A la salida, lo encontró apoyado en la moto, esperándola.
—Te llevo —dijo, sin la habitual sonrisa.
—No hace falta, puedo caminar —respondió, un poco dolida.
Paso por su lado y siguió caminando fuera del instituto, alejándote de todos los estudiantes, excepto de él .
—No te estoy preguntando —contestó, con tono serio. Siguiéndole el paso con su moto en marcha.
—¿No vas a dejarme en paz verdad?— le preguntó la pelirroja.
—No, por eso lo mejor es que subas. — se subió y se sujetó de Lucas, su agarre no fue como el de costumbre y eso Lucas lo notó.
El trayecto fue silencioso. Ni bromas, ni caricias, ni las risas que solían acompañarlos.
Cuando se detuvieron frente a su casa, Abril se bajó sin mirarlo
—Gracias por el viaje —dijo con un hilo de voz.
—Abril, espera —dijo él, deteniendo el motor.
Ella se giró, cruzando los brazos.
—No sé qué te pasa, pero si me estás apartando otra vez, al menos dimelo. No quiero volver a sentir que estoy hablando sola.
Lucas la miró unos segundos antes de responder.
—No te estoy apartando. Solo… estoy intentando no perder la cabeza.
—Entonces no lo hagas solo —susurró ella.
Él suspiró, se bajó de la moto y la abrazó con fuerza.
No fue un abrazo romántico. Fue un abrazo de desahogo. De alguien que necesitaba sostenerse en otro para no caerse.
—Mi padre no deja de llamar —dijo, con la voz baja contra su cabello. —Y aunque mamá puso la denuncia, cada vez que suena el teléfono pienso que va a aparecer en la puerta.
Abril lo apretó más fuerte.
—No estás solo, Lucas.
Él sonrió apenas.
—Eso es lo que me asusta. No quiero que tú termines metida en esto y que acabe mal.
—Ya estoy metida —replicó ella. —Y no pienso irme.
Se separaron lo justo para mirarse a los ojos.
Y ahí, entre luces de la calle y el ruido distante del tráfico, se besaron con esa mezcla de miedo y necesidad que solo se siente cuando el mundo parece tambalear.
. . .
Los días siguientes, su relación se volvió más silenciosa, pero también más profunda.
Ya no necesitaban hablar tanto. A veces bastaba con que Abril le sonriera, o que Lucas dejara un dibujo tonto en su cuaderno con la frase “Sigo acá”.
Una tarde, mientras preparaban decoraciones para la fiesta en el gimnasio, ella lo vio llegar con los auriculares colgando del cuello, la mirada más tranquila.
—Volviste —le dijo, sonriendo.
—Nunca me fui —contestó él.
—Mmm… eso es discutible —respondió ella con tono juguetón.
—Estuve… procesando —dijo él, mientras tomaba una cinta y empezaba a pegar carteles junto a ella.
— Mi padre me dejó muchas preguntas sin respuesta.

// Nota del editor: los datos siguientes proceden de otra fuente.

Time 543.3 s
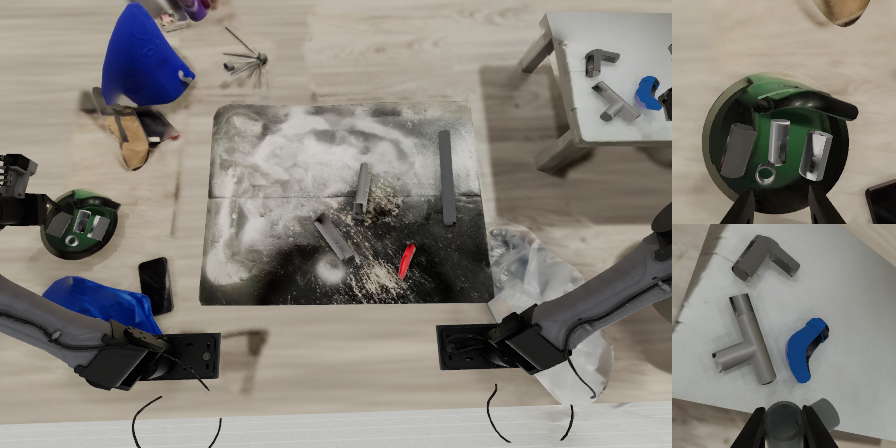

Pero también me hizo darme cuenta de algo.
—¿De qué?
Lucas la miró.
—De que por primera vez en mucho tiempo tengo algo que no quiero perder.
Abril bajó la vista, sonrojada.
—Qué cursi.
—Y funcionó otra vez —bromeó él.
Se rieron los dos, y en ese momento, entre risas y carteles torcidos, recuperaron lo que los había unido al principio: esa conexión ligera, imperfecta y sincera.
Esa noche, Lucas le envió un mensaje:
«No sé qué va a pasar con todo esto, pero te prometo que, mientras pueda, voy a elegir quedarme.»
Abril lo leyó varias veces antes de responder.
«Entonces quédate. Pero no por promesa, sino porque quieres.»
La respuesta que Lucas le dio la dejo más tranquila .
«Ya lo hago, Firefly.»
A la mañana siguiente, cuando se cruzaron en el pasillo, no se saludaron con palabras.
Solo una mirada. Una sonrisa discreta.
Y eso bastó.
Porque aunque el mundo a su alrededor empezaba a moverse otra vez —rumores, presiones, responsabilidades. —entre ellos reinaba una certeza callada.
Estaban juntos, incluso cuando todo lo demás se volviera complicado.
. . .
Tres días antes de la fiesta de egresados…
El aire del atardecer olía a pasto recién cortado y a euforia adolescente.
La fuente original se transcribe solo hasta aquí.